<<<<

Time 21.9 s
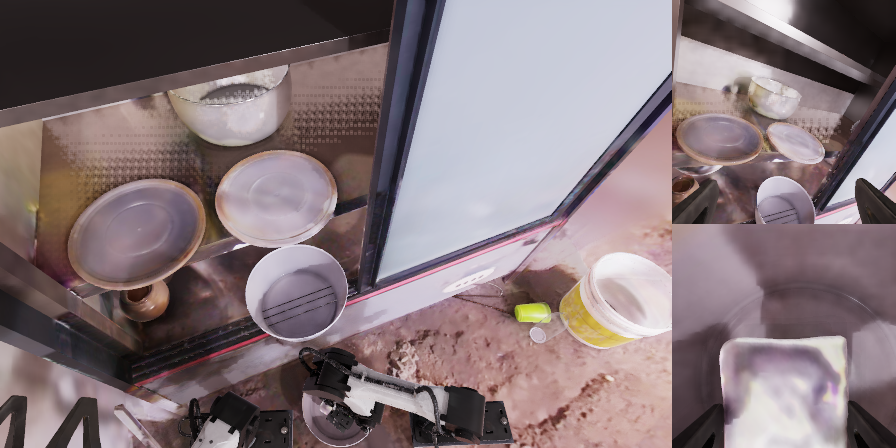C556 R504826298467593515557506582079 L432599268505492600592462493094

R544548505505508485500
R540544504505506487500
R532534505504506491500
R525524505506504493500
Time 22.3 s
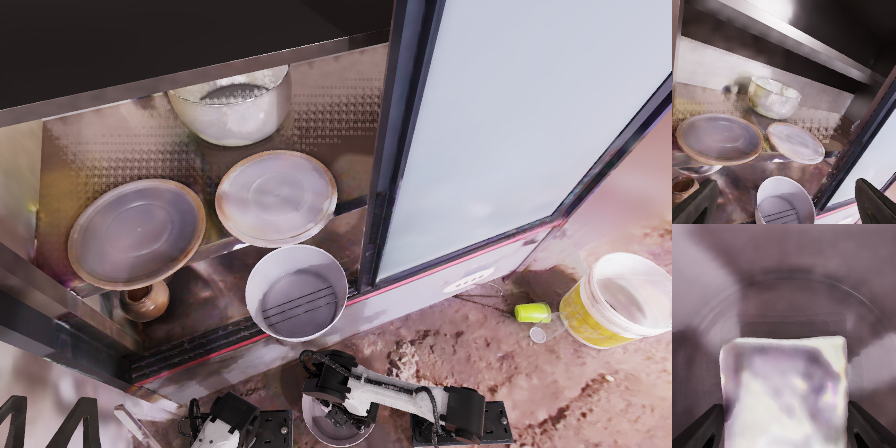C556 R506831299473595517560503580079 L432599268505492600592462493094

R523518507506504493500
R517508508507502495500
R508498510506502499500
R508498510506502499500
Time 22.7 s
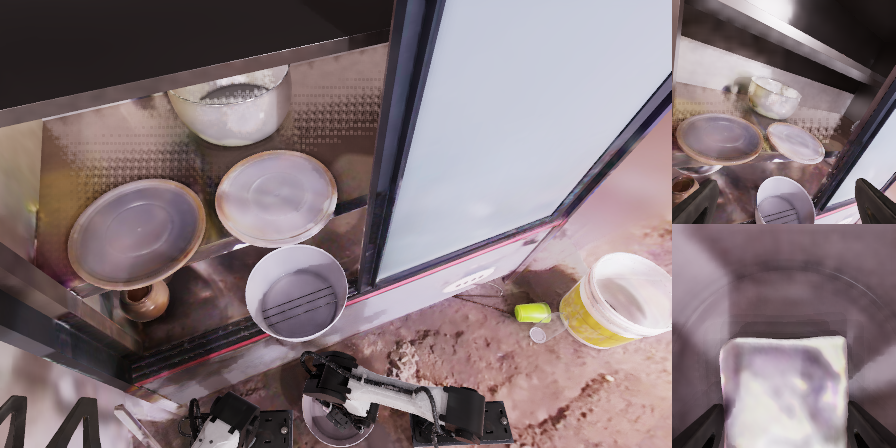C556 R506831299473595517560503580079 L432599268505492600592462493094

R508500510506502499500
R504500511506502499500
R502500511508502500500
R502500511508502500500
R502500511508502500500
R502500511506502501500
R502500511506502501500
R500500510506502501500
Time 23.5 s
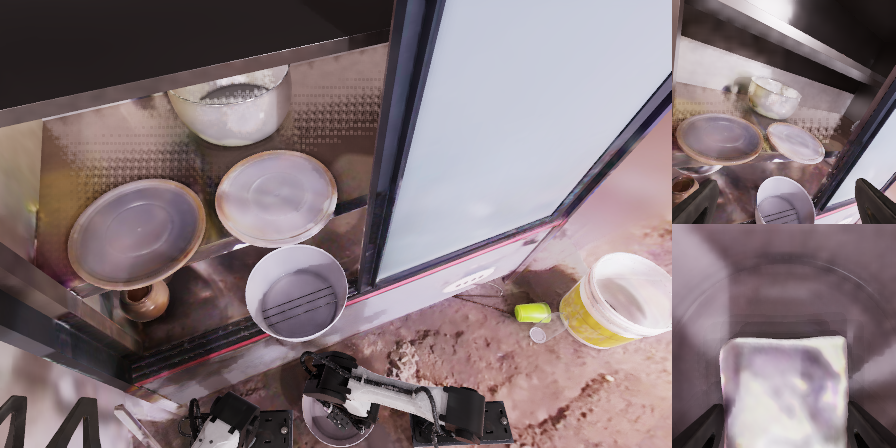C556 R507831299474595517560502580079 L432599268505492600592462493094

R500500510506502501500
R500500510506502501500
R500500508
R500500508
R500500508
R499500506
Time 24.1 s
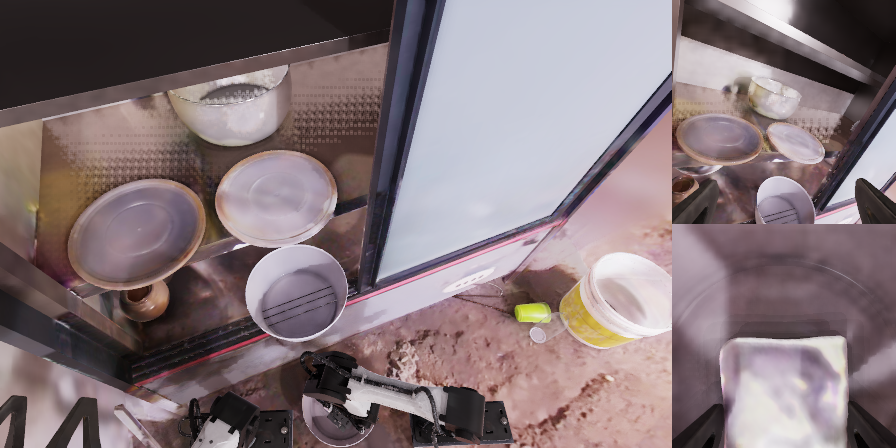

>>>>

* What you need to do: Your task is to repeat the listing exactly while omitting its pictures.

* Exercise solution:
Time 21.9 s
C556 R504826298467593515557506582079 L432599268505492600592462493094

R544548505505508485500
R540544504505506487500
R532534505504506491500
R525524505506504493500
Time 22.3 s
C556 R506831299473595517560503580079 L432599268505492600592462493094

R523518507506504493500
R517508508507502495500
R508498510506502499500
R508498510506502499500
Time 22.7 s
C556 R506831299473595517560503580079 L432599268505492600592462493094

R508500510506502499500
R504500511506502499500
R502500511508502500500
R502500511508502500500
R502500511508502500500
R502500511506502501500
R502500511506502501500
R500500510506502501500
Time 23.5 s
C556 R507831299474595517560502580079 L432599268505492600592462493094

R500500510506502501500
R500500510506502501500
R500500508
R500500508
R500500508
R499500506
Time 24.1 s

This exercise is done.